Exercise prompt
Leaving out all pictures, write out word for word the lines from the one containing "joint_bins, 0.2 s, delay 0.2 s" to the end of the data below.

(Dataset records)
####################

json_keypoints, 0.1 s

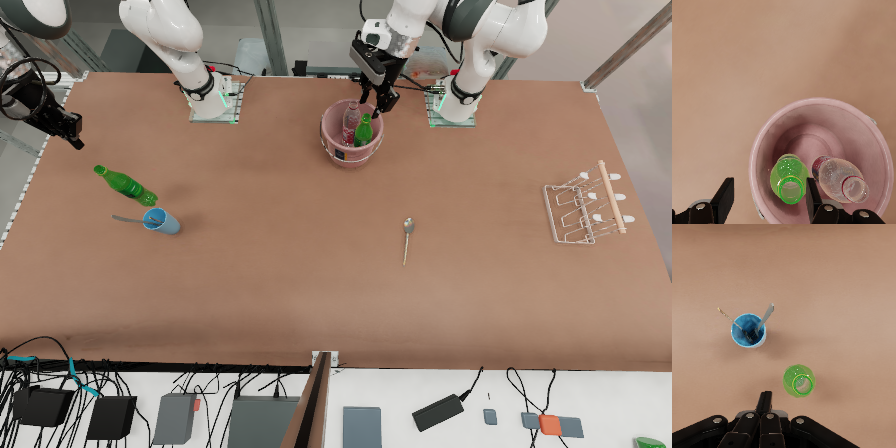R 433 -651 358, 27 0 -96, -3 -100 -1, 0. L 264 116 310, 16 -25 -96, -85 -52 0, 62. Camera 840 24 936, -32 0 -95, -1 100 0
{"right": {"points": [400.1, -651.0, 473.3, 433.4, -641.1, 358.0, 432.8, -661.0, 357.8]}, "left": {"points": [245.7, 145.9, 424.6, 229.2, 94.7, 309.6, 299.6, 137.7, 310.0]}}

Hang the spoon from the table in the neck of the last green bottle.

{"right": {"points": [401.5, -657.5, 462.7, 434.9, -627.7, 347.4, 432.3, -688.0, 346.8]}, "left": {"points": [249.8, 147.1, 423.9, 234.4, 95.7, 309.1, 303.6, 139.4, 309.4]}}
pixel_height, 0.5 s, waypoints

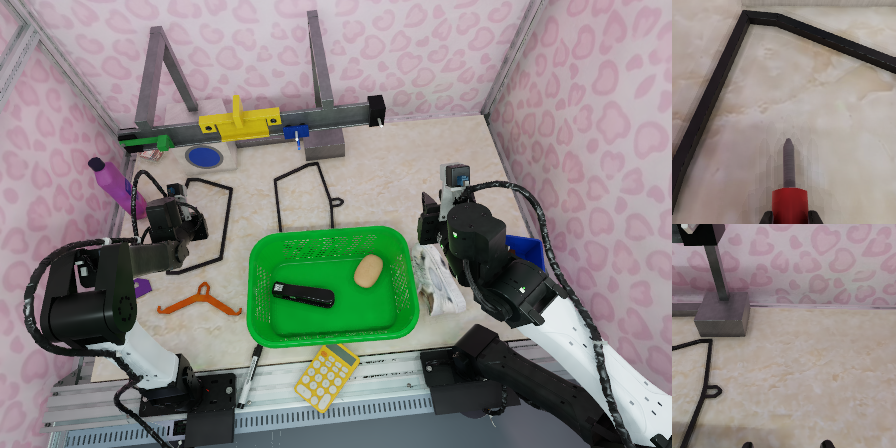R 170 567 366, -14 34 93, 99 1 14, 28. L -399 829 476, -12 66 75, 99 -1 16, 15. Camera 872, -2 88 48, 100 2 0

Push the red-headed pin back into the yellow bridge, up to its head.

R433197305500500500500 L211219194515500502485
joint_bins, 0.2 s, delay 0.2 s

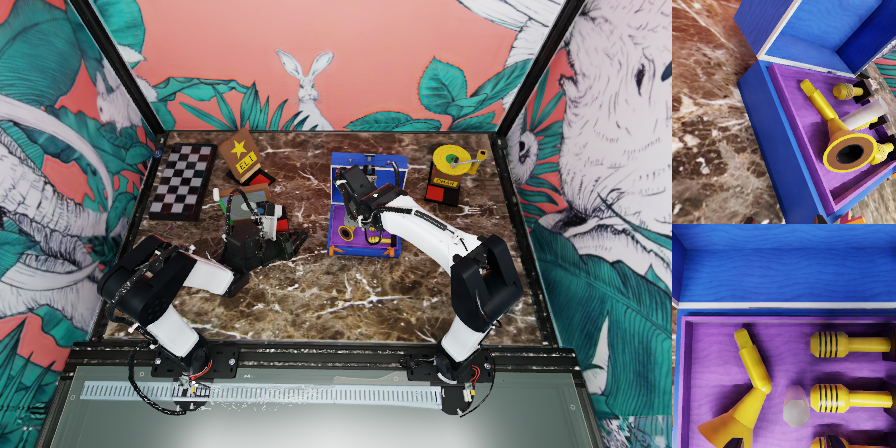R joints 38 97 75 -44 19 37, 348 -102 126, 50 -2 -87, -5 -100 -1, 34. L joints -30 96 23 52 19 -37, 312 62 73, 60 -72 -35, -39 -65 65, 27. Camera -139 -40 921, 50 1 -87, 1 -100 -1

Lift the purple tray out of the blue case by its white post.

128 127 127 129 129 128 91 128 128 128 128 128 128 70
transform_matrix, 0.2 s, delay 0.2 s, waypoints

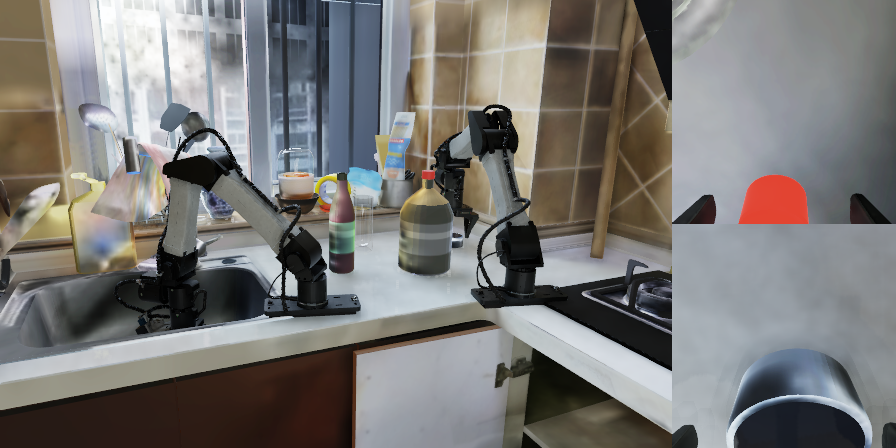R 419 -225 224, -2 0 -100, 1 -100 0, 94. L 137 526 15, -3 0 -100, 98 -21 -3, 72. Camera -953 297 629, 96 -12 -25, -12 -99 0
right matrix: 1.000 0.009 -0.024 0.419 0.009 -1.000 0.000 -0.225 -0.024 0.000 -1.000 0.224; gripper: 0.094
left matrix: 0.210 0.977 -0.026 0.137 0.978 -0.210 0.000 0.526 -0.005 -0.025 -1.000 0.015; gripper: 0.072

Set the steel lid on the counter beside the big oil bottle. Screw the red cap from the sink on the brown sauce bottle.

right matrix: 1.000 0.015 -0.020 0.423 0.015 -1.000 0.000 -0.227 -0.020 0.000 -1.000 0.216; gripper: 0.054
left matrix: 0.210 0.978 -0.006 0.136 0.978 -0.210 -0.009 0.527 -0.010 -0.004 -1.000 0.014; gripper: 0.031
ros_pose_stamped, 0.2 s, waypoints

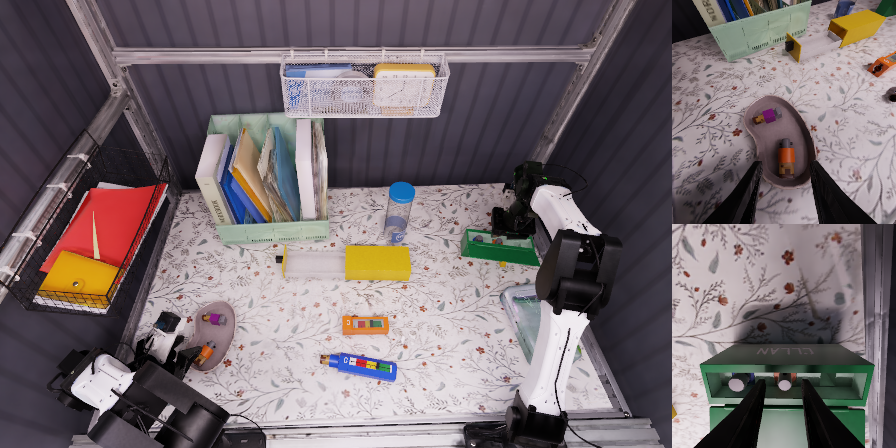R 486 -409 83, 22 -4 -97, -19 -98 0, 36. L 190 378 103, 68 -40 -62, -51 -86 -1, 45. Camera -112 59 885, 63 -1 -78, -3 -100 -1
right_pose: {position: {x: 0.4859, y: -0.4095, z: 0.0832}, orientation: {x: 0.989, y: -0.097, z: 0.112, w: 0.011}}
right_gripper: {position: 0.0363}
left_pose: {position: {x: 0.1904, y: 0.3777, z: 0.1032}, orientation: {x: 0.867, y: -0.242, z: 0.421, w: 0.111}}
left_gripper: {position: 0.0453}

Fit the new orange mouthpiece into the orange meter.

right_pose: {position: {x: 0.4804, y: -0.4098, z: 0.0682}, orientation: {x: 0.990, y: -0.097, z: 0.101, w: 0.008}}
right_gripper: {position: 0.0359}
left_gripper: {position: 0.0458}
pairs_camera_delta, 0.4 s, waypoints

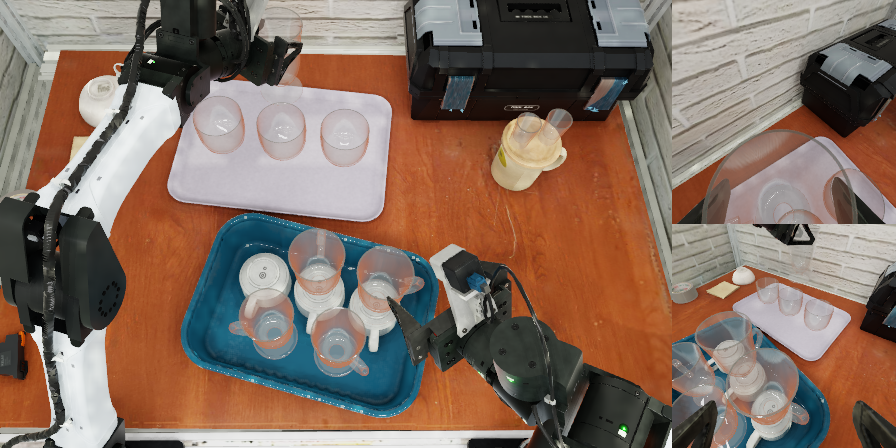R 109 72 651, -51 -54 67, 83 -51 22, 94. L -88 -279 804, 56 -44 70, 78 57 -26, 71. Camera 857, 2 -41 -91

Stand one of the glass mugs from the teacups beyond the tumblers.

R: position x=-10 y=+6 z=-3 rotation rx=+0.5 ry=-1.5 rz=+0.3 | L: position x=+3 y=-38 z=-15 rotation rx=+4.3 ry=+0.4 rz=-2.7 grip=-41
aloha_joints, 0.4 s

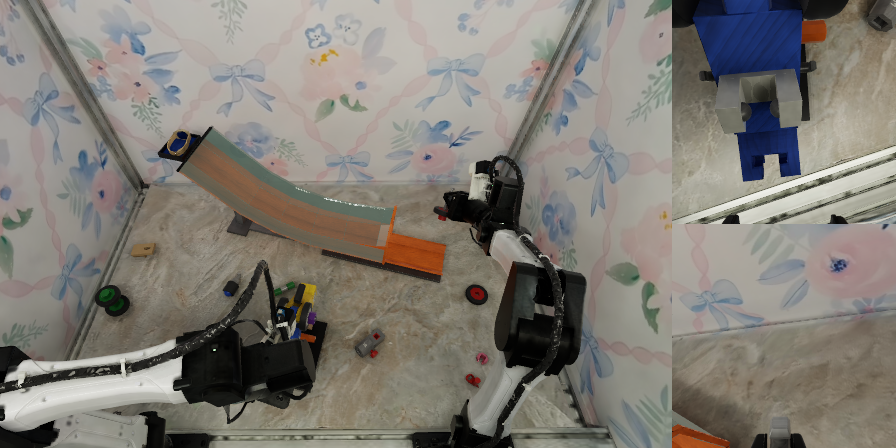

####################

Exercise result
joint_bins, 0.2 s, delay 0.2 s

R joints 38 97 75 -44 19 37, 348 -102 126, 50 -2 -87, -5 -100 -1, 34. L joints -30 96 23 52 19 -37, 312 62 73, 60 -72 -35, -39 -65 65, 27. Camera -139 -40 921, 50 1 -87, 1 -100 -1

Lift the purple tray out of the blue case by its white post.

128 127 127 129 129 128 91 128 128 128 128 128 128 70
transform_matrix, 0.2 s, delay 0.2 s, waypoints

R 419 -225 224, -2 0 -100, 1 -100 0, 94. L 137 526 15, -3 0 -100, 98 -21 -3, 72. Camera -953 297 629, 96 -12 -25, -12 -99 0
right matrix: 1.000 0.009 -0.024 0.419 0.009 -1.000 0.000 -0.225 -0.024 0.000 -1.000 0.224; gripper: 0.094
left matrix: 0.210 0.977 -0.026 0.137 0.978 -0.210 0.000 0.526 -0.005 -0.025 -1.000 0.015; gripper: 0.072

Set the steel lid on the counter beside the big oil bottle. Screw the red cap from the sink on the brown sauce bottle.

right matrix: 1.000 0.015 -0.020 0.423 0.015 -1.000 0.000 -0.227 -0.020 0.000 -1.000 0.216; gripper: 0.054
left matrix: 0.210 0.978 -0.006 0.136 0.978 -0.210 -0.009 0.527 -0.010 -0.004 -1.000 0.014; gripper: 0.031
ros_pose_stamped, 0.2 s, waypoints

R 486 -409 83, 22 -4 -97, -19 -98 0, 36. L 190 378 103, 68 -40 -62, -51 -86 -1, 45. Camera -112 59 885, 63 -1 -78, -3 -100 -1
right_pose: {position: {x: 0.4859, y: -0.4095, z: 0.0832}, orientation: {x: 0.989, y: -0.097, z: 0.112, w: 0.011}}
right_gripper: {position: 0.0363}
left_pose: {position: {x: 0.1904, y: 0.3777, z: 0.1032}, orientation: {x: 0.867, y: -0.242, z: 0.421, w: 0.111}}
left_gripper: {position: 0.0453}

Fit the new orange mouthpiece into the orange meter.

right_pose: {position: {x: 0.4804, y: -0.4098, z: 0.0682}, orientation: {x: 0.990, y: -0.097, z: 0.101, w: 0.008}}
right_gripper: {position: 0.0359}
left_gripper: {position: 0.0458}
pairs_camera_delta, 0.4 s, waypoints

R 109 72 651, -51 -54 67, 83 -51 22, 94. L -88 -279 804, 56 -44 70, 78 57 -26, 71. Camera 857, 2 -41 -91

Stand one of the glass mugs from the teacups beyond the tumblers.

R: position x=-10 y=+6 z=-3 rotation rx=+0.5 ry=-1.5 rz=+0.3 | L: position x=+3 y=-38 z=-15 rotation rx=+4.3 ry=+0.4 rz=-2.7 grip=-41
aloha_joints, 0.4 s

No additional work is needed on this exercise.